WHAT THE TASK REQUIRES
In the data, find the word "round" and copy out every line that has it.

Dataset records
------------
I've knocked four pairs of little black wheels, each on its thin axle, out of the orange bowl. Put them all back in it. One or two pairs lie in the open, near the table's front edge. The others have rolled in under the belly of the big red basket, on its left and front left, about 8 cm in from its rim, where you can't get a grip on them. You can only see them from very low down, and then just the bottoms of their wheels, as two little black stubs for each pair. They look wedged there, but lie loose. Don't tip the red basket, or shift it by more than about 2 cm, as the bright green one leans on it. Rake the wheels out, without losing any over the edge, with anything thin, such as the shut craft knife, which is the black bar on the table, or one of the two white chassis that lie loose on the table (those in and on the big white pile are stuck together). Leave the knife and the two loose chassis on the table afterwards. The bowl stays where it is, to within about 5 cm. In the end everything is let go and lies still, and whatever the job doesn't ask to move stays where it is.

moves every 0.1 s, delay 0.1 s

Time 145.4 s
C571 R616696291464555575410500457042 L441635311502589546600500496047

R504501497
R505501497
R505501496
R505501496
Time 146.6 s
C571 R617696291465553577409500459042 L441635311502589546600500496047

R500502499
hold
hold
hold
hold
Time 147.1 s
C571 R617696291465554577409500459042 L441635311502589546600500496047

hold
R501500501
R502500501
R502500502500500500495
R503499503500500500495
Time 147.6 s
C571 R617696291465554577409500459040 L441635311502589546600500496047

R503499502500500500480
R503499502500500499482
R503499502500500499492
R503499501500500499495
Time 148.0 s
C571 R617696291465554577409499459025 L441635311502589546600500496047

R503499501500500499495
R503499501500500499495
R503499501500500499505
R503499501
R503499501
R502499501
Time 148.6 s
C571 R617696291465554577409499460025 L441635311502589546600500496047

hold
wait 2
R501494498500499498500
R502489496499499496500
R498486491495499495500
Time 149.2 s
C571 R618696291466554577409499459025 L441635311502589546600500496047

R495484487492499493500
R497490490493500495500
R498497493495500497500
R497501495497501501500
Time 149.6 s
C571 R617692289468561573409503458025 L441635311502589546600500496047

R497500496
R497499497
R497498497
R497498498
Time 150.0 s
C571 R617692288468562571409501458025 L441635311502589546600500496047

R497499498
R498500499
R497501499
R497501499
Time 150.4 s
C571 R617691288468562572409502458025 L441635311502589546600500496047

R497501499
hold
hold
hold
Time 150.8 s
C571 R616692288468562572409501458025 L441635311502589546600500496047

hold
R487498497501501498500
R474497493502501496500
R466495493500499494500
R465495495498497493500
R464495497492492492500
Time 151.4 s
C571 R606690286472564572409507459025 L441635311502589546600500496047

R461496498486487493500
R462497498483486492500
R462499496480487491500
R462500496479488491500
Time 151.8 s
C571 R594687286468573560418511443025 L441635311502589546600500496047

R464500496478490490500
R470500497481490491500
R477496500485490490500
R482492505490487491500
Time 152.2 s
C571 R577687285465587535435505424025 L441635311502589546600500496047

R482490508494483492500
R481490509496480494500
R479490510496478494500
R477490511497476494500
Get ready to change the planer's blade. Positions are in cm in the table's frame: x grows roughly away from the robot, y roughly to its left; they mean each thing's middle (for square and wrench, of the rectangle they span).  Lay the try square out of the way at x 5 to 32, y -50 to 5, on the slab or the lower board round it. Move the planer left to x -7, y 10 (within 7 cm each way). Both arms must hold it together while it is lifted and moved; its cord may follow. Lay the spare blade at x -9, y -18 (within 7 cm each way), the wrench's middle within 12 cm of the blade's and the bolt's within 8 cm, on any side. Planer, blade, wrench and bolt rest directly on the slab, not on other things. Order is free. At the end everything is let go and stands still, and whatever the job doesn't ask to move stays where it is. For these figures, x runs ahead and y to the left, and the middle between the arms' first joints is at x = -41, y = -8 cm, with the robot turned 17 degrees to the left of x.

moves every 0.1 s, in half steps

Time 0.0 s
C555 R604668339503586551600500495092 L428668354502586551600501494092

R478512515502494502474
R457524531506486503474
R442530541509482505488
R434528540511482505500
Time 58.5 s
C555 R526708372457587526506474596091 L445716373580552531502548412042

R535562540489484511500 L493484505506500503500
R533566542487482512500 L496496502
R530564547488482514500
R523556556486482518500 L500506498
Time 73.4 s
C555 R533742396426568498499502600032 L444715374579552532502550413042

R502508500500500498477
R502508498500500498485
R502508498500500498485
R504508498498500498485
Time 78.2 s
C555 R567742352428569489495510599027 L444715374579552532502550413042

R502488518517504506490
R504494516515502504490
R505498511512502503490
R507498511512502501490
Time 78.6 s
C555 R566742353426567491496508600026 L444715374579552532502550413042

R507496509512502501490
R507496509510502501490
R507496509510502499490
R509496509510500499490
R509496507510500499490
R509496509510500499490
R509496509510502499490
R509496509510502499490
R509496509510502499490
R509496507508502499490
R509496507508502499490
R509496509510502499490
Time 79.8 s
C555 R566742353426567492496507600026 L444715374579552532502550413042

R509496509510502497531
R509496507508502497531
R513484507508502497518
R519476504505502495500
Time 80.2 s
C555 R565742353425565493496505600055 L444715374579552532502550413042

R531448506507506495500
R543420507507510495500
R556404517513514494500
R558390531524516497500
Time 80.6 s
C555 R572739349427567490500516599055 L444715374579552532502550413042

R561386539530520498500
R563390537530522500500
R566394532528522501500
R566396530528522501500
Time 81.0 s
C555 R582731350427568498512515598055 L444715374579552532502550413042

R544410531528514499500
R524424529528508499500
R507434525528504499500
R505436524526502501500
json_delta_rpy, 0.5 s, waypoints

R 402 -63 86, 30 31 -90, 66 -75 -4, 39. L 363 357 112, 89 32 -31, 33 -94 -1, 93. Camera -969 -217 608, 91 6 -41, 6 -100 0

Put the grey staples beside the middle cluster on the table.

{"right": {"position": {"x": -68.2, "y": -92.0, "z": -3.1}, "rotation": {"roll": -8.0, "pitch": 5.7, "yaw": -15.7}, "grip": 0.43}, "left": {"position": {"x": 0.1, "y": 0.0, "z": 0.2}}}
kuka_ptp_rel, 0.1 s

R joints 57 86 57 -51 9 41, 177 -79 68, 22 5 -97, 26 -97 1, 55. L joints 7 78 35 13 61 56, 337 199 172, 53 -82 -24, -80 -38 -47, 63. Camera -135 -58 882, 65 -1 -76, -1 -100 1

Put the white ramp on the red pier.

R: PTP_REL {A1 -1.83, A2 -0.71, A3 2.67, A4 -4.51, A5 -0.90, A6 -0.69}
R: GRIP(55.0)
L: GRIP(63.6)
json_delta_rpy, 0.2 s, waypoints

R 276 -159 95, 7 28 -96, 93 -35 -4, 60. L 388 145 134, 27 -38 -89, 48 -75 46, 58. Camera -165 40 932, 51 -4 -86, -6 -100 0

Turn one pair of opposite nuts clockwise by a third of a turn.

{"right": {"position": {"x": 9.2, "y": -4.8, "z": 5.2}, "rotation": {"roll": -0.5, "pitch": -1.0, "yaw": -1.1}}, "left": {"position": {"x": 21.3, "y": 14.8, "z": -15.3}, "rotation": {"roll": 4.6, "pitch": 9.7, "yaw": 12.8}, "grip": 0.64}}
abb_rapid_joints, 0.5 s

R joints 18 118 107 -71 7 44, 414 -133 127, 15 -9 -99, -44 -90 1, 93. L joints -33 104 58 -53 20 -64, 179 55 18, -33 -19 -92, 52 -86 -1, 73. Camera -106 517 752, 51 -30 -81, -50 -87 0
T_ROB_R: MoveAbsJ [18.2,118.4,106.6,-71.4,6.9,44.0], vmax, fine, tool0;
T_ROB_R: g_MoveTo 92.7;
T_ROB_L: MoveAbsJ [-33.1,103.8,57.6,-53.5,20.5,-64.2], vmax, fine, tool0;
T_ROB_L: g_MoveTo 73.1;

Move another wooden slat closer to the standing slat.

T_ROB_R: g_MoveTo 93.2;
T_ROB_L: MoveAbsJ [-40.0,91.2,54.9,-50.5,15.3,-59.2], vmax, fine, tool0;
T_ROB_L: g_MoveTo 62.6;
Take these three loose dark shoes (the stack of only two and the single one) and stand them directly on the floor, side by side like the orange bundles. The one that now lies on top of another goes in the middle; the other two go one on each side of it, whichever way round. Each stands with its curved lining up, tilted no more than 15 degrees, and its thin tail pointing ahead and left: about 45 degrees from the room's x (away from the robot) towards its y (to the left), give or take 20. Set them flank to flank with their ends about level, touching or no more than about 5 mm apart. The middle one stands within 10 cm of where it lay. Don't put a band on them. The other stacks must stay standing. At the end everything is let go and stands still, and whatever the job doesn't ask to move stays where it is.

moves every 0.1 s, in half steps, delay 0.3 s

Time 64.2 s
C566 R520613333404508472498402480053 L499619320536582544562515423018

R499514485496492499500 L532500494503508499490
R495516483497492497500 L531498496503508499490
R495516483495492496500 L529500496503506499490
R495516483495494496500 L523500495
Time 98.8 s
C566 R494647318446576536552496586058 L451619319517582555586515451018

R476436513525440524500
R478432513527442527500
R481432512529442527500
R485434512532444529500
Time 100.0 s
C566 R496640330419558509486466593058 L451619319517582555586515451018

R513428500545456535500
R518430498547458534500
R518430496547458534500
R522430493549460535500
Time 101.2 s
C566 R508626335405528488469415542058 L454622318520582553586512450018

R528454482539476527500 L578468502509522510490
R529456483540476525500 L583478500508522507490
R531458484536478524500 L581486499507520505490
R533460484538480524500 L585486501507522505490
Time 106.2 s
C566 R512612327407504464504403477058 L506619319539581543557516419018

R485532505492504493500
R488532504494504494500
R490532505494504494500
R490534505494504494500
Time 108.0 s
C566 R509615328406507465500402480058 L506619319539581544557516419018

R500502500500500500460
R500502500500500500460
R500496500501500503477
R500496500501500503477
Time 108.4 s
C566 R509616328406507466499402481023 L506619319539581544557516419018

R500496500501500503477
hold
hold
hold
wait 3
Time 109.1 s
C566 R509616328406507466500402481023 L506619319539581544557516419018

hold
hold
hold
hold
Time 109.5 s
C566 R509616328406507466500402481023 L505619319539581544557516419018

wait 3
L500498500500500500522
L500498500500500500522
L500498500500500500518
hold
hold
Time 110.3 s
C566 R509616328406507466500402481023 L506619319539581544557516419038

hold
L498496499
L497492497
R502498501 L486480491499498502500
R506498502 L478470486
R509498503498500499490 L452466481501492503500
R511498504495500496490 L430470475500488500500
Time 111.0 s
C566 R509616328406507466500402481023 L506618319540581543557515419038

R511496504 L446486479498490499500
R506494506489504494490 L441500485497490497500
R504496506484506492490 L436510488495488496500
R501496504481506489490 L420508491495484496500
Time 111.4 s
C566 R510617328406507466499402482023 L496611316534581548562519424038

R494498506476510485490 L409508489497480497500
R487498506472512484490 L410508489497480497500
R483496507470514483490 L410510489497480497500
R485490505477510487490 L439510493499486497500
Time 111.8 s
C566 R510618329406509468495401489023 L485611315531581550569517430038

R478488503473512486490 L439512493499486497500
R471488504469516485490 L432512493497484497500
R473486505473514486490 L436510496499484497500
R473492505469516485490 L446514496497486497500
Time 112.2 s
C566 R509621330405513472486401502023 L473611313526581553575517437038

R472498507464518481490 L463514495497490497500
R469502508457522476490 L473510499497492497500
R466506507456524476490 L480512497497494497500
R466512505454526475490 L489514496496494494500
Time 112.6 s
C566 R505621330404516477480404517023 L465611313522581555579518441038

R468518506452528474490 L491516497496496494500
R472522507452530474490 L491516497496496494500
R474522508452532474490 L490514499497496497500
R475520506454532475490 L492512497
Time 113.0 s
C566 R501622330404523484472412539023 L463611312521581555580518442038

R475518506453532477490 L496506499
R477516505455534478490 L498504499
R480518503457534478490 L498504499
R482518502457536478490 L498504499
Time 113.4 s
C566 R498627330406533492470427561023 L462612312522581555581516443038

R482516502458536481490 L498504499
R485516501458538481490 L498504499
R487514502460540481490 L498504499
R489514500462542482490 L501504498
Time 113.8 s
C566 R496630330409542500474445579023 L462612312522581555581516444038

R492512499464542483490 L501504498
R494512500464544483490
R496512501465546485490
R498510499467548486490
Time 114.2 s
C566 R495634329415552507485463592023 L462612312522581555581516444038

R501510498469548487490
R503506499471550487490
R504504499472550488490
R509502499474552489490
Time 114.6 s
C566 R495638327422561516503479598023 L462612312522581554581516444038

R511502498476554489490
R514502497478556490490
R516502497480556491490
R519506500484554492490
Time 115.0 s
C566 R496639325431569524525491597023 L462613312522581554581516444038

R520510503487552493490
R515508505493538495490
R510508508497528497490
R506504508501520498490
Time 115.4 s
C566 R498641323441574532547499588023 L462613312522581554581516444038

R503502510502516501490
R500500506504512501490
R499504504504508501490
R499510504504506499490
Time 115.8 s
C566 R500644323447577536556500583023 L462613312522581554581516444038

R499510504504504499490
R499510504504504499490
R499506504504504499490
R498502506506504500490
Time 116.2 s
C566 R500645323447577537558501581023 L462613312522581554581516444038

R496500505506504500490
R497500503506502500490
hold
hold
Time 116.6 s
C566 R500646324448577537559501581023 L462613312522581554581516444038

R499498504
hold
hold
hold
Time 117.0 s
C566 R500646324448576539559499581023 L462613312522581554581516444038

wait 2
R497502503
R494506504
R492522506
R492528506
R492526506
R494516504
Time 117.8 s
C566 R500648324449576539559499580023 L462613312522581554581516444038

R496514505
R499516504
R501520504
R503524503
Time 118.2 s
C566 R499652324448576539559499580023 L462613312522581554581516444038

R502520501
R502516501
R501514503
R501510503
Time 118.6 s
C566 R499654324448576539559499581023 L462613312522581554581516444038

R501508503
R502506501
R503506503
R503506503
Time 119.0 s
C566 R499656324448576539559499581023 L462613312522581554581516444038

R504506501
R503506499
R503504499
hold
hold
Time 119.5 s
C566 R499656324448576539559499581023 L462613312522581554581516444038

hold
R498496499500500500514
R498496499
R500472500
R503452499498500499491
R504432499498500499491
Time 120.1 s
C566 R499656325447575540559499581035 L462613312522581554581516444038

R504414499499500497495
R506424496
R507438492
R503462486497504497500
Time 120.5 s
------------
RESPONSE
Get ready to change the planer's blade. Positions are in cm in the table's frame: x grows roughly away from the robot, y roughly to its left; they mean each thing's middle (for square and wrench, of the rectangle they span).  Lay the try square out of the way at x 5 to 32, y -50 to 5, on the slab or the lower board round it. Move the planer left to x -7, y 10 (within 7 cm each way). Both arms must hold it together while it is lifted and moved; its cord may follow. Lay the spare blade at x -9, y -18 (within 7 cm each way), the wrench's middle within 12 cm of the blade's and the bolt's within 8 cm, on any side. Planer, blade, wrench and bolt rest directly on the slab, not on other things. Order is free. At the end everything is let go and stands still, and whatever the job doesn't ask to move stays where it is. For these figures, x runs ahead and y to the left, and the middle between the arms' first joints is at x = -41, y = -8 cm, with the robot turned 17 degrees to the left of x.
Take these three loose dark shoes (the stack of only two and the single one) and stand them directly on the floor, side by side like the orange bundles. The one that now lies on top of another goes in the middle; the other two go one on each side of it, whichever way round. Each stands with its curved lining up, tilted no more than 15 degrees, and its thin tail pointing ahead and left: about 45 degrees from the room's x (away from the robot) towards its y (to the left), give or take 20. Set them flank to flank with their ends about level, touching or no more than about 5 mm apart. The middle one stands within 10 cm of where it lay. Don't put a band on them. The other stacks must stay standing. At the end everything is let go and stands still, and whatever the job doesn't ask to move stays where it is.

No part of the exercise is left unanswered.